Pour expliquer son choix, Pérez Reverte évoque des réminiscences de l’enfance. Un de ses aïeux, un Français qui avait combattu dans l’armée napoléonienne, s’était installé en Espagne, à Cartagena, une ville côtière proche de Murcie. Dans la maison familiale, on conservait pieusement des diplômes, médailles et autres souvenirs guerriers de l’aïeul et l’on pouvait voir des lithographies de Charlet illustrant différentes campagnes de Napoléon. Ces tableaux impressionnaient beaucoup le jeune Arturo, féru aussi des romans de Victor Hugo et d’Erckmann-Chatrian ou de tout récit traitant des aventures napoléoniennes. Il y avait donc, dans la mémoire familiale, une sorte de tradition guerrière de l’héroïsme qui, aux dires de l’auteur, n’a pas été sans conséquence sur sa vie et a notamment dirigé son choix de devenir grand reporter et photographe de guerre. Pendant une vingtaine d’années, en effet, Perez Reverte a couvert les conflits armés dans le monde entier, pour la presse écrite, la télévision TVE ou la radio. Entre la guerre du Liban et celle de Bosnie, il en aura vécu et photographié des dizaines parmi lesquelles les guerres d’Érythrée, des Malouines,  du Salvador, du Nicaragua, la première guerre du Golfe ou la guerre en Croatie. Et s’il a tenu 20 ans c’est, dit-il, grâce aux livres qu’il emportait dans son sac à dos. Grâce aux mots.
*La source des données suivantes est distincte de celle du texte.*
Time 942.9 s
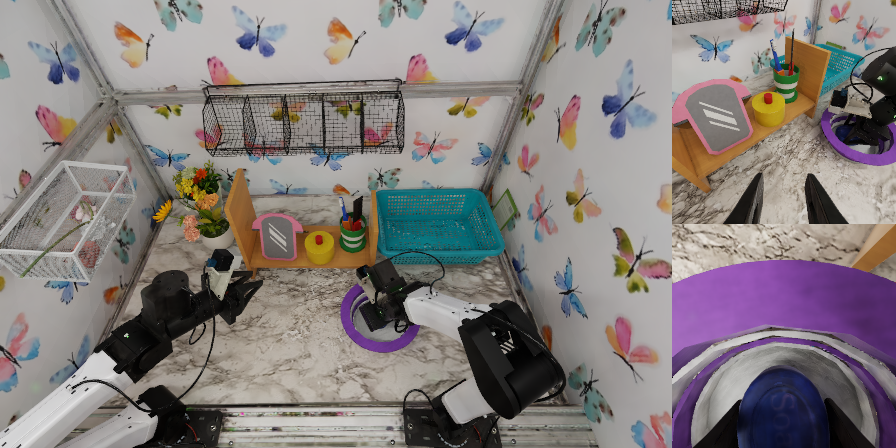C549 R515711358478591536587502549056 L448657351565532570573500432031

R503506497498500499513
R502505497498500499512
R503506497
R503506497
S’il a choisi ce tableau, c’est aussi parce qu’il lui offre l’occasion de faire un plaidoyer contre la guerre qui n’est pas et ne sera jamais – nulle part dans le monde – une tradition héroïque. Dans cette représentation que Charlet fait de la retraite, la gloire napoléonienne a disparu. Il n’y a plus que des hommes détruits, ensanglantés, qui, par hasard, par la volonté d’un autre – un puissant -, se retrouvent abandonnés, seuls, hagards, soucieux simplement de survivre. Pérez Reverte voit dans ce tableau une représentation de la vie où les pauvres, les simples, paient les erreurs des puissants. Il y voit la compassion pour ces hommes résignés, jetés dans le désastre extrême, soucieux seulement de rentrer chez eux vivants. Mais il n’y voit aucune gloire.
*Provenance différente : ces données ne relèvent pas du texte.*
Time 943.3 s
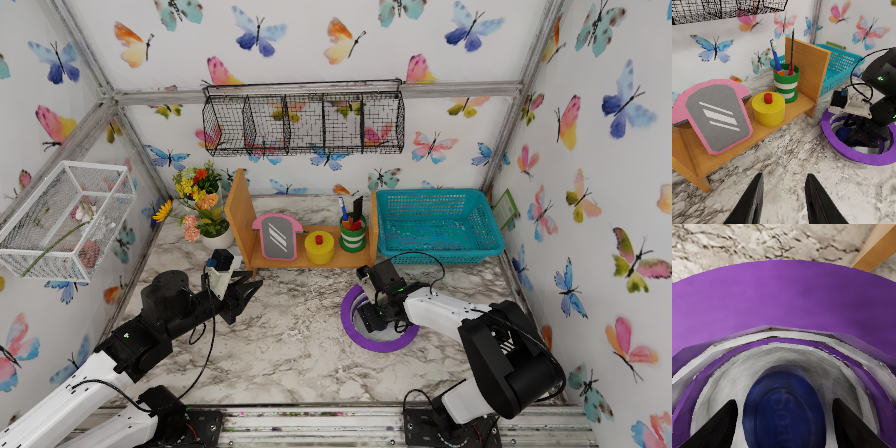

La guerre est mensonge, dit Pérez Reverte, et dans la guerre, tout est relatif. En Bosnie, il a suivi une troupe de soldats dont le plus âgé n’avait pas 14 ans et dont l’officier était leur institutrice qui, chaque soir, leur attribuait une note de « courage » et la notait sur leur main. Ces gosses ne montaient pas à l’assaut pour leur patrie, ou pour des valeurs, ils y montaient pour prouver leur bravoure à leur institutrice et à leurs copains. Et quand, malade, en Erythrée, Arturo est soigné et pris en charge de long mois par des soldats qui deviennent ses « frères », il doit accepter que ces mêmes frères tuent, violent, torturent… Le bien et le mal sont des facteurs relatifs que seule la photographie peut objectiver.

Son dernier personnage, Falcó, s’inspire de ce fait : la référence morale absolue n’existe pas. Il s’agit pour Pérez Reverte de « s’approcher de l’autre » et non pas de renvoyer au manichéisme ambiant. Les nuances existent. Elles sont vitales. Falcó est né de la somme de tous ces soldats que l’auteur a rencontrés. Chaque horreur qu’il a vécue ou photographiée lui a servi pour nourrir ses romans. C’est pourquoi il revendique comme son texte personnel préféré El pintor de batallas car son héros, photographe (peintre?) de guerre, défend l’idée que nous vivons dans un lieu dangereux, – le monde – , plein de règles qui, parfois, donnent lieu à la mort. Dont seul nous sauve notre libre arbitre. Et la conscience de n’être qu’un grain de sable dans la loi cosmique.

A lire:

Le tableau du Maître flamand, (1993), Paris, Lattès, traduit de l’espagnol par Jean-Pierre Quijano .
Le Maître d’escrime, (1994) Paris, Seuil, traduit de l’espagnol par Florianne Vidal.
Le Club Dumas, (1994) Paris, Lattès, traduit de l’espagnol par Jean-Pierre Quijano .
Série Le Capitaine Alatriste, (1996 – 2012), Paris, Seuil,  6 volumes, traduits de l’espagnol par Carlos Giménez, Joan Mundet, Claude Bleton.
Le Cimetière des bateaux sans nom (2001) Paris, Seuil, traduit de l’espagnol par François Maspero.
Le Peintre de batailles,(2007)Paris, Seuil, traduit de l’espagnol par François Maspero .
Série Falcó, (2016 – 2019) Paris, Seuil, 3 volumes,  traduits de l’espagnol par Gabriel Iaculli .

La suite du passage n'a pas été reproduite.